We will be thinking of dominant chords as they relate to a diatonic major scale. All our examples will be based in the key of G major (G–A–B–C–D–E–F#), but first let’s learn how to make a dominant 7 chord from scratch.
The formula, or numerical representation of a dominant chord, is 1–3–5–b7. Simply, take every other note (starting on the root) and then lower the 7 by a half-step. If we base this formula over our G major scale, only one dominant 7 chord appears naturally: D7 (D–F#–A–C). It also implies the D Mixolydian scale (D–E–F#–G–A–B–C), which is the fifth mode of the G major scale.

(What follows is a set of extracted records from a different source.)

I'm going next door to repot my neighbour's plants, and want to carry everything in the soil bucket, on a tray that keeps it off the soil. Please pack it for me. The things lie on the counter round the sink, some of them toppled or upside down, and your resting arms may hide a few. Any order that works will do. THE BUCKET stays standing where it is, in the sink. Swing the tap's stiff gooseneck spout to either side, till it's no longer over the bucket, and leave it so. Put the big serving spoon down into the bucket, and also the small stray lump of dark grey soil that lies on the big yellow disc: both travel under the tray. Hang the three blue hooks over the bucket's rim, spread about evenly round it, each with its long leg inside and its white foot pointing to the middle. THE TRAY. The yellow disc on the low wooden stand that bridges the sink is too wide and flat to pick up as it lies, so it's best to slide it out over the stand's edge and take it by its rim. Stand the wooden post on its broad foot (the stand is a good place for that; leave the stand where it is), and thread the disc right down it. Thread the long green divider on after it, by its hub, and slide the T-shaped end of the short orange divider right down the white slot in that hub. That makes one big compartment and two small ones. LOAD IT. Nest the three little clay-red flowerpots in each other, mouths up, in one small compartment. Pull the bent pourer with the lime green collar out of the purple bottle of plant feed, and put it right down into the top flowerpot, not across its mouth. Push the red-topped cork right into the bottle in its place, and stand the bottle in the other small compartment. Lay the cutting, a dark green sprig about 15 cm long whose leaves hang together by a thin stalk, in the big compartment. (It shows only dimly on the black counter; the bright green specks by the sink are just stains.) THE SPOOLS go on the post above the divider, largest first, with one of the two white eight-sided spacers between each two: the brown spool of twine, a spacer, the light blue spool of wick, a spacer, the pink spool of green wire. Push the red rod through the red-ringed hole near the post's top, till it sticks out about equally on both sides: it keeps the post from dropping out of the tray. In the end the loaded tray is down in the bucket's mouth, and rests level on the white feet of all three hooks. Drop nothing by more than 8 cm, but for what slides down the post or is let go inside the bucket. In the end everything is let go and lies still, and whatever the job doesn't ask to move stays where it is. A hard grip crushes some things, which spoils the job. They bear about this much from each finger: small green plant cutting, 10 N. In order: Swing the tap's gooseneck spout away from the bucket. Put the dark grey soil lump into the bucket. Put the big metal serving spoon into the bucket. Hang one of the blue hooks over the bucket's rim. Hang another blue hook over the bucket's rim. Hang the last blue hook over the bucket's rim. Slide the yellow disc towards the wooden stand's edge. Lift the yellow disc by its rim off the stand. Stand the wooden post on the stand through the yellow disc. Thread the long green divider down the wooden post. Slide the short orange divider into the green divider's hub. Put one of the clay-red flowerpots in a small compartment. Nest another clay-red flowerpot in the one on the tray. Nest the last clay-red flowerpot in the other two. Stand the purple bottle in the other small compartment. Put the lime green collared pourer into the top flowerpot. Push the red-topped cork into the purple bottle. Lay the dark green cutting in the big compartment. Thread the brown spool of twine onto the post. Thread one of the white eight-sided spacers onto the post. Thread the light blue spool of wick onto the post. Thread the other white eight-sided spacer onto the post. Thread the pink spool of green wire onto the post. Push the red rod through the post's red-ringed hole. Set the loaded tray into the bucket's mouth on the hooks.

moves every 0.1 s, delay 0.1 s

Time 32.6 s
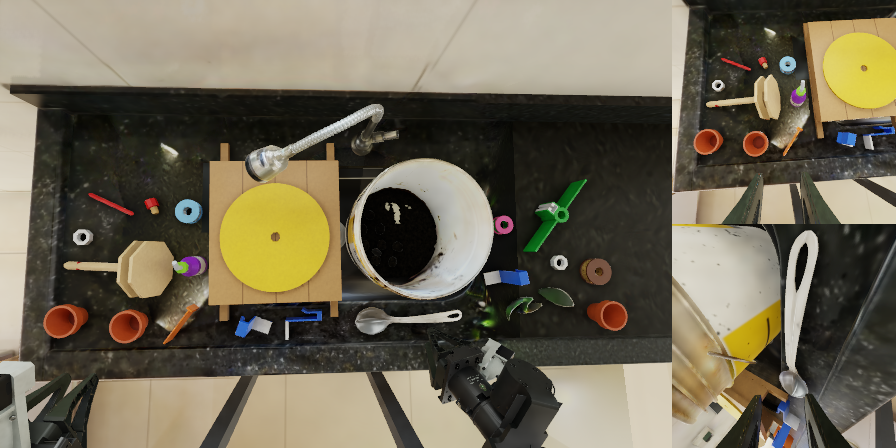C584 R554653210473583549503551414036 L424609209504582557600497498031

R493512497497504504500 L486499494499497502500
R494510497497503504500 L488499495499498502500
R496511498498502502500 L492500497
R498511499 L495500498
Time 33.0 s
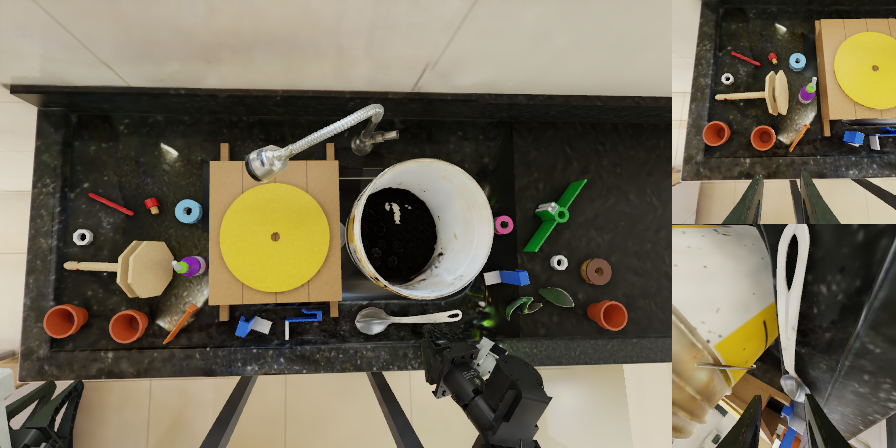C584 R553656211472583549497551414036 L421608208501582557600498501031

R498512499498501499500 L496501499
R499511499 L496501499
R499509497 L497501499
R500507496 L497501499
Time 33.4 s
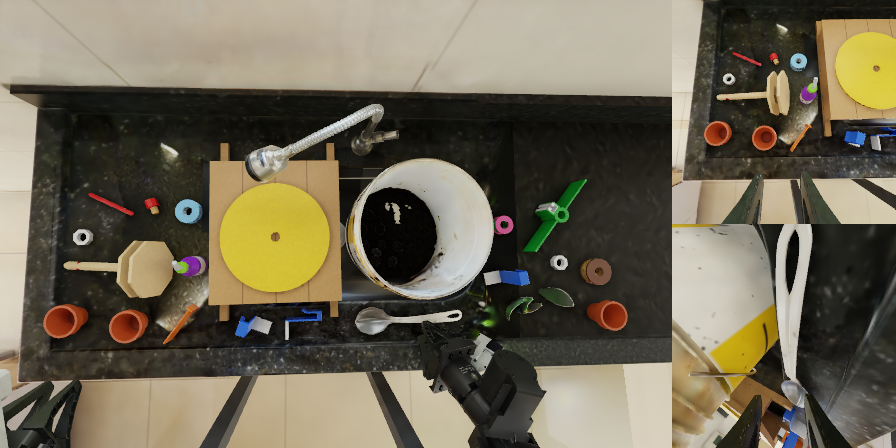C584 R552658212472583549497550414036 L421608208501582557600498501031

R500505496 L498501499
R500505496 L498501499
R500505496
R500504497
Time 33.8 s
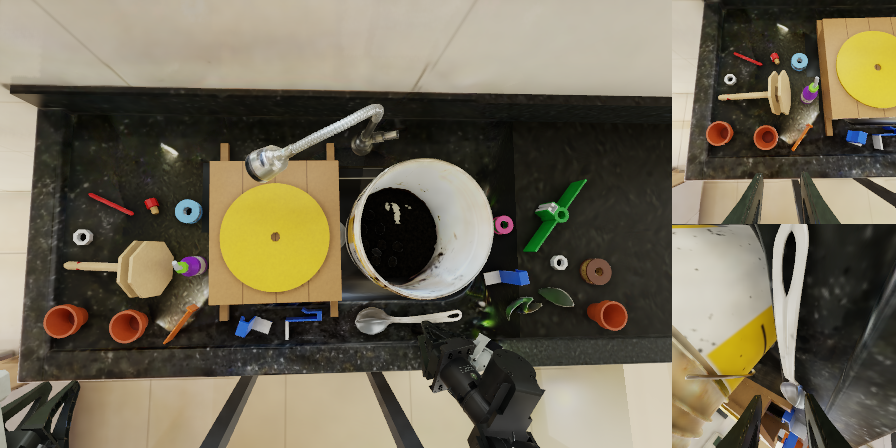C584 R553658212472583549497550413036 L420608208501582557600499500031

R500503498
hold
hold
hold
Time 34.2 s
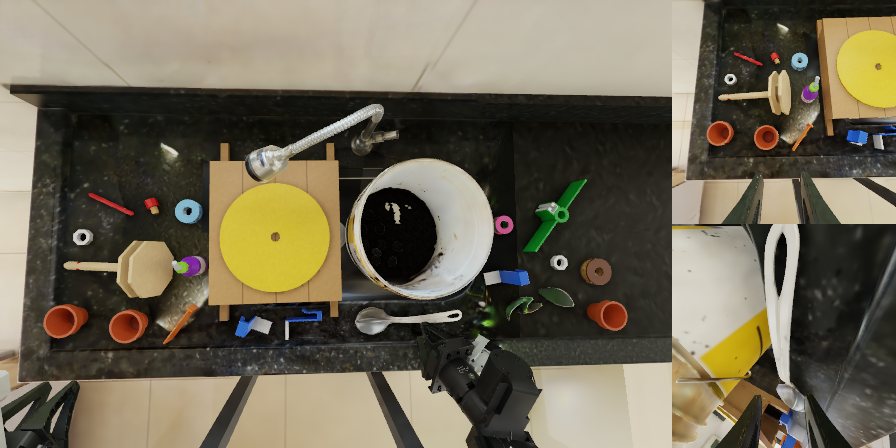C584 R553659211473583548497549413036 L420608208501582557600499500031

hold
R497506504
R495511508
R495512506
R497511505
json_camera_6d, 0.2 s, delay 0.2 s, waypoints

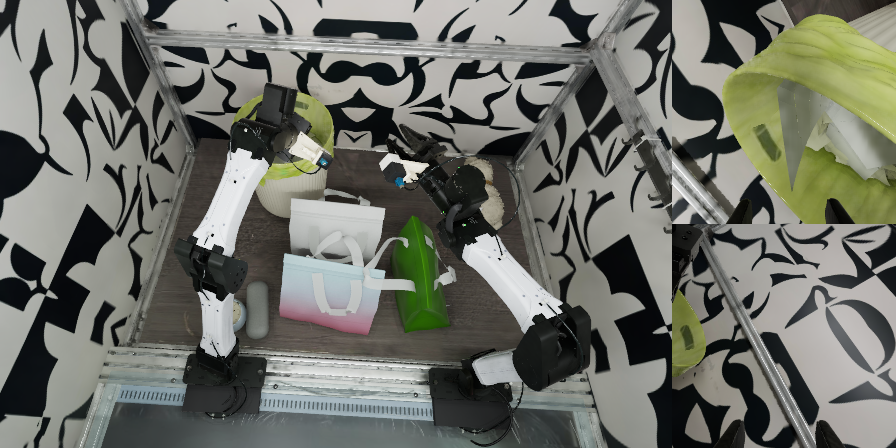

Ex. 1 starts off with a single-note line played at a moderately fast tempo. Right off the bat, I outline a D9 sound by adding in the E. Slide down with the index finger on the 3rd string from the 7th to 5th fret to achieve the proper fingering. You will also use your index finger on the 4th string for the slide down from the 5th to 4th fret. I recommend playing a D7 chord before and after each lick to help connect your ear with the sound of the line.

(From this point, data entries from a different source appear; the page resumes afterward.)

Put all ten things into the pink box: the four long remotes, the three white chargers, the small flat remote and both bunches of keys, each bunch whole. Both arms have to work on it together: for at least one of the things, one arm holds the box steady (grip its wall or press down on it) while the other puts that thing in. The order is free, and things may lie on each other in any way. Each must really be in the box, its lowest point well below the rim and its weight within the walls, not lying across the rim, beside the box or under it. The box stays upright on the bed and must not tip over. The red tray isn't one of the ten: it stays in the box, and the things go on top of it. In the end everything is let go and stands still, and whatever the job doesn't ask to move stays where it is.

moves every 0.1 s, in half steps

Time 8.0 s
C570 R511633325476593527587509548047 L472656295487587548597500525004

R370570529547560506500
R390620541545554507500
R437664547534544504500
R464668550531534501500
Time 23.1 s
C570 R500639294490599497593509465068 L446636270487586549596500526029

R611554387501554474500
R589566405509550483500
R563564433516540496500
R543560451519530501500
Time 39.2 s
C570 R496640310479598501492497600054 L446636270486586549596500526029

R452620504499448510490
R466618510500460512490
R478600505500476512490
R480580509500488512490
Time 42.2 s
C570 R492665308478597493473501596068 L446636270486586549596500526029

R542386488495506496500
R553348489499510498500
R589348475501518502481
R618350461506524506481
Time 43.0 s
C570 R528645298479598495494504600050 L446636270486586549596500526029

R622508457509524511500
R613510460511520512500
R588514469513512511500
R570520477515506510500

Incorporating double-stops and fragmented parts of a D7 chord are central to Ex. 2. Notice how the passing notes of B, G, and E quickly shift the ear to an Em triad (E–G–B). Passing notes add a nice element to your phrases just by using different note and intervallic choices found naturally in the Mixolydian mode.
In Ex. 3 I outline several descending triads in a phrase that reminds me of how bebop musicians would approach outlining a dominant chord. I start with a Bm7 arpeggio (B–D–F#–A) before sliding down into an Am7 arpeggio (A–C–E–G). (Another great idea is to take just the first two beats of this example and work in out in different keys all over the neck.) I then jump down an octave and hit a Bm arpeggio (B–D–F#). I end with a little open-string pull-off before sliding into a D7 chord.
Ex. 4 is a great open-string lick played in only two positions but has so much going on with it. I like the back end of the lick where the rub of those major and minor seconds clash together. I picked most of the notes and let them ring as long as possible. Using a bit of delay at 250ms helps the notes sustain more and “bleeds” the notes together, but each note needs a separate attack.
Ex. 5 is another great open-string sequence. The fingering can be really tricky here, so start with your index finger on the 2nd string and your pinky hitting the F# on the 3rd string. After the pull-off, use your pinky for the A on the 2nd string. After that, the rest of the lick lays out nicely. With any type of flowing, open-string idea make sure to hold the notes as long as possible.
Since we are approaching these licks from a country angle, it was only a matter of time before we got our hands around a pedal-steel lick. Ex. 6 is one way to navigate a D7 sound—but it’s a real finger twister. The key here is to make your bends surgical and really nail the pitch. Take it slow and try to match the recording.
Ex. 7 is a triple-stop chordal idea with some rhythmic syncopation. If we break down the chord shapes, you can see that they are familiar patterns. I start with an A minor triad and slide into a B minor triad before hitting two G triads—all in the first beat! Knowing how the diatonic harmony works in terms of triads is invaluable for phrases like this.
Players like Brad Paisley and Brent Mason are absolute masters of using open-string pull-offs to navigate all over the neck. Ex. 8 is my take on something they might play. Make sure to nail the “cluck” right before the bend as it adds an element of chicken pickin’ to the lick. Grab that bend with your ring and pinky for more strength and control.